NF4 packing order differs from CUDA — The comment in quantize_4bit states "Pack 4-bit values in NPU-compatible order (low nibble first) to match NPU-specific unpacking logic; differs from CUDA's packing." This means NPU-quantized checkpoints are NOT compatible with CUDA-dequantization and vice versa. This is a significant interoperability concern: users who quantize on NPU cannot dequantize on CUDA. This should be prominently documented.
No tests included — The PR adds no test files. For a new backend, there should be at minimum integration tests for quantize_4bit and dequantize_4bit round-trip correctness, and parametrized device tests.
npu_kernels.cpp: Missing newline at end of file.
cextension.py: import importlib placement — The import is added after the from typing import Optional line but before the import torch line, violating the standard library grouping convention (it should be grouped with the other stdlib imports at the top, not after typing).
CMake: npu-smi parsing is fragile — The CMake auto-detection runs npu-smi info | awk ... 'NR==7 {print $3}' which relies on exact output format of npu-smi. Different CANN versions or locales may change the output format. The error message also has a typo: "Auto-detech" should be "Auto-detect".

Security assessment:

No network access, no command execution, no serialization exploits, no obfuscation patterns in the Python code.
The native C++ code (npu_ops.cpp, npu_kernels.cpp) uses AscendC SDK APIs (ACLRT_LAUNCH_KERNEL, kernel_operator.h). These are vendor-provided APIs analogous to CUDA runtime APIs. The code does not execute arbitrary commands or access the filesystem.
The CMake changes execute npu-smi during build configuration (analogous to rocminfo for ROCm). This is a build-time tool invocation, consistent with existing patterns.
pythonInterface.cpp changes are properly guarded behind #if BUILD_NPU preprocessor conditionals.
The import importlib addition is benign (already used elsewhere in the codebase).
No security concerns identified.

Downstream Impact

Risk level: LOW (but see blocking issue #1)

The PR adds a new backend without changing existing APIs. The matmul_4bit change in _functions.py adds and A.device.type != "npu" to an existing condition, which is additive and follows the same pattern used for HPU.

However, blocking issue #1 (NPU taking priority over CUDA when torch_npu is installed) could silently break CUDA users who happen to have torch_npu installed. This would be a regression for existing users.

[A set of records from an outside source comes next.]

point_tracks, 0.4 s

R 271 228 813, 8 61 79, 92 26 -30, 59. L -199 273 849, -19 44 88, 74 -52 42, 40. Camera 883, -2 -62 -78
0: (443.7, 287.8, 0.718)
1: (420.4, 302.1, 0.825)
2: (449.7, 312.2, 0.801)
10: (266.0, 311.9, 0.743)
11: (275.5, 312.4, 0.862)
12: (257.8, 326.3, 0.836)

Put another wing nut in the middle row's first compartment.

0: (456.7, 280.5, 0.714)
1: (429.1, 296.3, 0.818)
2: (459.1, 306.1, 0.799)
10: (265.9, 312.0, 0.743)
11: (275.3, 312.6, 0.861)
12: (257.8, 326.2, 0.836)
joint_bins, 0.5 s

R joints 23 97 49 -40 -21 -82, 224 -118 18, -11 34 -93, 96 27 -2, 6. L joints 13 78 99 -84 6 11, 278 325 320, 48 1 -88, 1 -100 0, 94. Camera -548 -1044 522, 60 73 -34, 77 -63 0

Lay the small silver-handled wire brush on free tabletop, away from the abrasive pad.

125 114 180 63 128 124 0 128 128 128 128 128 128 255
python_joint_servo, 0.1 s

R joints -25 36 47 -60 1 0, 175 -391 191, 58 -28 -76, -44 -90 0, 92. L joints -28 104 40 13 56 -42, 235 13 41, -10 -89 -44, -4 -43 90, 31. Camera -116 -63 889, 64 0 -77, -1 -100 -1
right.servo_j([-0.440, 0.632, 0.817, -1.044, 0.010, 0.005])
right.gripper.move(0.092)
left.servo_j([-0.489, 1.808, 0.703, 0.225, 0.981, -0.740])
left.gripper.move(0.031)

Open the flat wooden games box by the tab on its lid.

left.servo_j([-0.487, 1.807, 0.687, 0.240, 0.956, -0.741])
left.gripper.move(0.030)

Transformers: Not affected (additive backend)
PEFT: Not affected
Accelerate: Not affected
TGI: Not affected
vLLM: Not affected

Cross-PR Conflicts

PR #1853 (Add MPS backend): overlaps on __init__.py, README.md — both add new backend imports and README table entries. File-level conflicts likely.
PR #1826 (Metal backend with libtorch): overlaps on cextension.py, __init__.py, CMakeLists.txt — similar new-backend additions.
PR #1823 (Add mps backend python only): overlaps on cextension.py, __init__.py.
PR #1858 (Add k-bit blockwise quantization): overlaps on CMakeLists.txt, csrc/pythonInterface.cpp.

None of these are semantic conflicts — they are independent backend/feature additions that will need mechanical merge resolution.

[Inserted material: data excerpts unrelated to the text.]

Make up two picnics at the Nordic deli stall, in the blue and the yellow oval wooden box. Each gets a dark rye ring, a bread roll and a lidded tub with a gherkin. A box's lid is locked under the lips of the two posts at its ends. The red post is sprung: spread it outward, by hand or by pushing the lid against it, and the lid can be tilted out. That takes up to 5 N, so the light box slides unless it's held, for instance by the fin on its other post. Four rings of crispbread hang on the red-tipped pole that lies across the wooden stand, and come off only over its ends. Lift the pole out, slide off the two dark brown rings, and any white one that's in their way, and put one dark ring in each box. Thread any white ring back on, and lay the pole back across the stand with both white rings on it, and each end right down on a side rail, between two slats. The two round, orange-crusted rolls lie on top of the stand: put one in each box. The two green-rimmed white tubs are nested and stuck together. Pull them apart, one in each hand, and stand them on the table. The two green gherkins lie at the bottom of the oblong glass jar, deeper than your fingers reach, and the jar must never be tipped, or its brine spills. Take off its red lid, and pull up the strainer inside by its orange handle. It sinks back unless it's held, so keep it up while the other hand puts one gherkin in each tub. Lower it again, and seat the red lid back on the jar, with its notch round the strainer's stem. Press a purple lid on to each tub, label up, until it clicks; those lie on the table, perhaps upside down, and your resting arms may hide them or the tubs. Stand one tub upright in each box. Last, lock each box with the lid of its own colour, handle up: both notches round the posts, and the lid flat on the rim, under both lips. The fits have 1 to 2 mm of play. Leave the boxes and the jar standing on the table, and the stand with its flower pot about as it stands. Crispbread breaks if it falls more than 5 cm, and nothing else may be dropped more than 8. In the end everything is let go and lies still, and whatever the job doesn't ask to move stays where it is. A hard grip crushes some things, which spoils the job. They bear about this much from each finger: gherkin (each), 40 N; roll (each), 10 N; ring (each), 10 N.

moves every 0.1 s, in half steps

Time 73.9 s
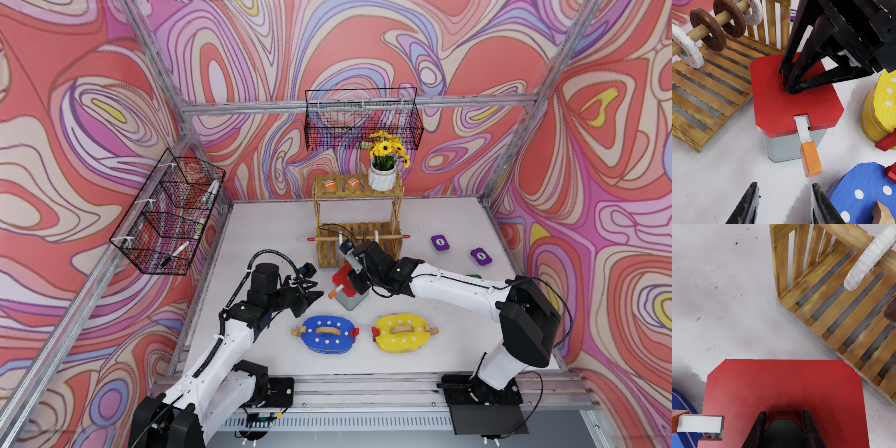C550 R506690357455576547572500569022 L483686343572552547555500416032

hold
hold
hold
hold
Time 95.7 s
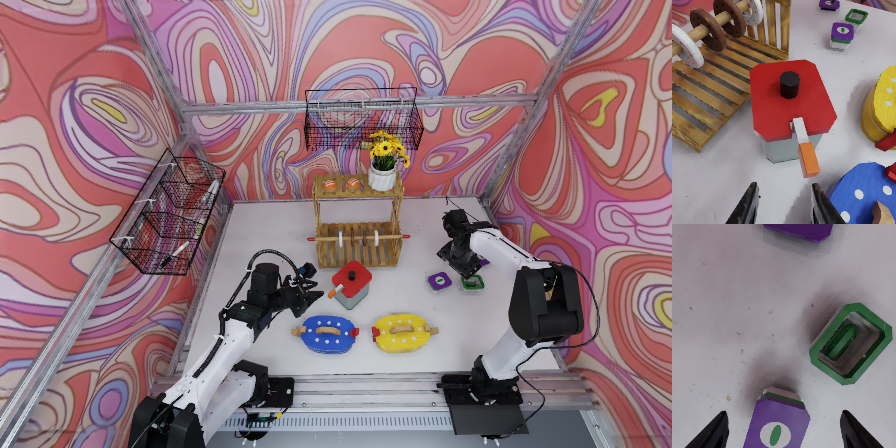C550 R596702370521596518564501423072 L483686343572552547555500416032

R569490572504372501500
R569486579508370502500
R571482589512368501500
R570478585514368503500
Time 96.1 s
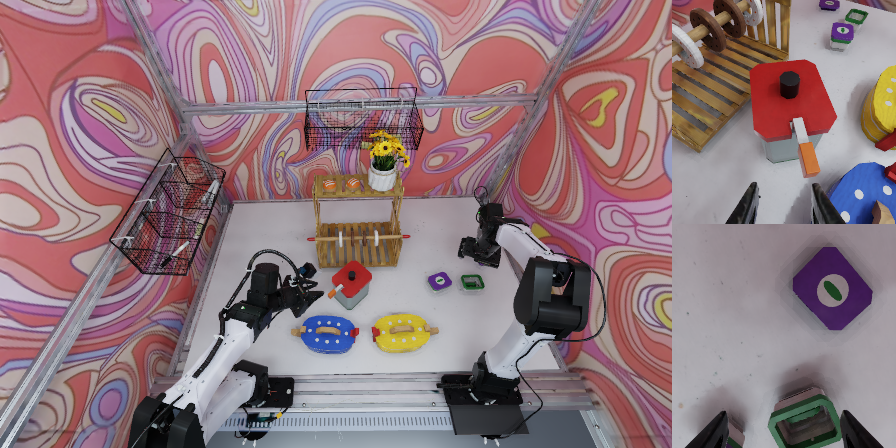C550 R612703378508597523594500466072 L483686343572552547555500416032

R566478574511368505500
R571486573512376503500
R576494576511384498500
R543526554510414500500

Verdict: Request changes. The CUDA-priority regression (issue #1), broken if/elif chain (issue #2), memory leak (issue #3), and hardcoded core count (issue #4) must be fixed before this can merge. The missing tests (issue #9) are also a blocking concern for a new backend.

Security: Clear
Downstream impact: LOW (additive backend), but issue #1 risks CUDA regression
Tests: Missing — no tests included for the new backend
CI: Not triggered (fork PR, needs maintainer approval)
Serialization: NPU packing format differs from CUDA (cross-device checkpoint incompatibility)
Cross-PR conflicts: File-level conflicts with 4 open PRs (mechanical resolution)

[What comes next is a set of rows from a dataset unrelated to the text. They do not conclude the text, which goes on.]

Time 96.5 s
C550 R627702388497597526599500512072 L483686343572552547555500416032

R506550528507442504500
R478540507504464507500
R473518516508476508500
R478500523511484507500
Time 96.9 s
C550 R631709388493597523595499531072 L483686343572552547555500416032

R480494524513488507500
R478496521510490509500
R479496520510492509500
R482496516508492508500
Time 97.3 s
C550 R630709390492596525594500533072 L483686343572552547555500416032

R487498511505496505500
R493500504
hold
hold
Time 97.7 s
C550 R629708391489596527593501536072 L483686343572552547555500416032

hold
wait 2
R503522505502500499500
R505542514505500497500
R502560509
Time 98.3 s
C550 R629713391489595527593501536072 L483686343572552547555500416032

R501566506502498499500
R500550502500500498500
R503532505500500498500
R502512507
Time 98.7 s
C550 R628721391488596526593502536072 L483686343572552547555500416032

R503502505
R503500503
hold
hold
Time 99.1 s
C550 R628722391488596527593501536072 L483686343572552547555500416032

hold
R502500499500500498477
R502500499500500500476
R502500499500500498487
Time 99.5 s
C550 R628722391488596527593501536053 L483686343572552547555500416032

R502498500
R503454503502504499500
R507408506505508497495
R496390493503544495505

TimDettmers · 2026-02-16T18:07:24Z

bitsandbytes/cextension.py

 if torch.version.hip:
    HIP_ENVIRONMENT = True
    BNB_BACKEND = "ROCm"
+elif is_npu_available():


Blocking: NPU detection takes priority over CUDA. is_npu_available() only checks if the torch_npu package is installed (via importlib.util.find_spec), not whether an actual NPU device is present. Since this elif comes before torch.cuda.is_available(), any system with torch_npu installed alongside CUDA will incorrectly set BNB_BACKEND = "NPU". This would silently break all CUDA users who happen to have torch_npu in their environment.

The fix: check for actual device availability (e.g., torch.npu.is_available() after importing torch_npu), and place the NPU check after CUDA in the priority chain, following the pattern of XPU/HPU.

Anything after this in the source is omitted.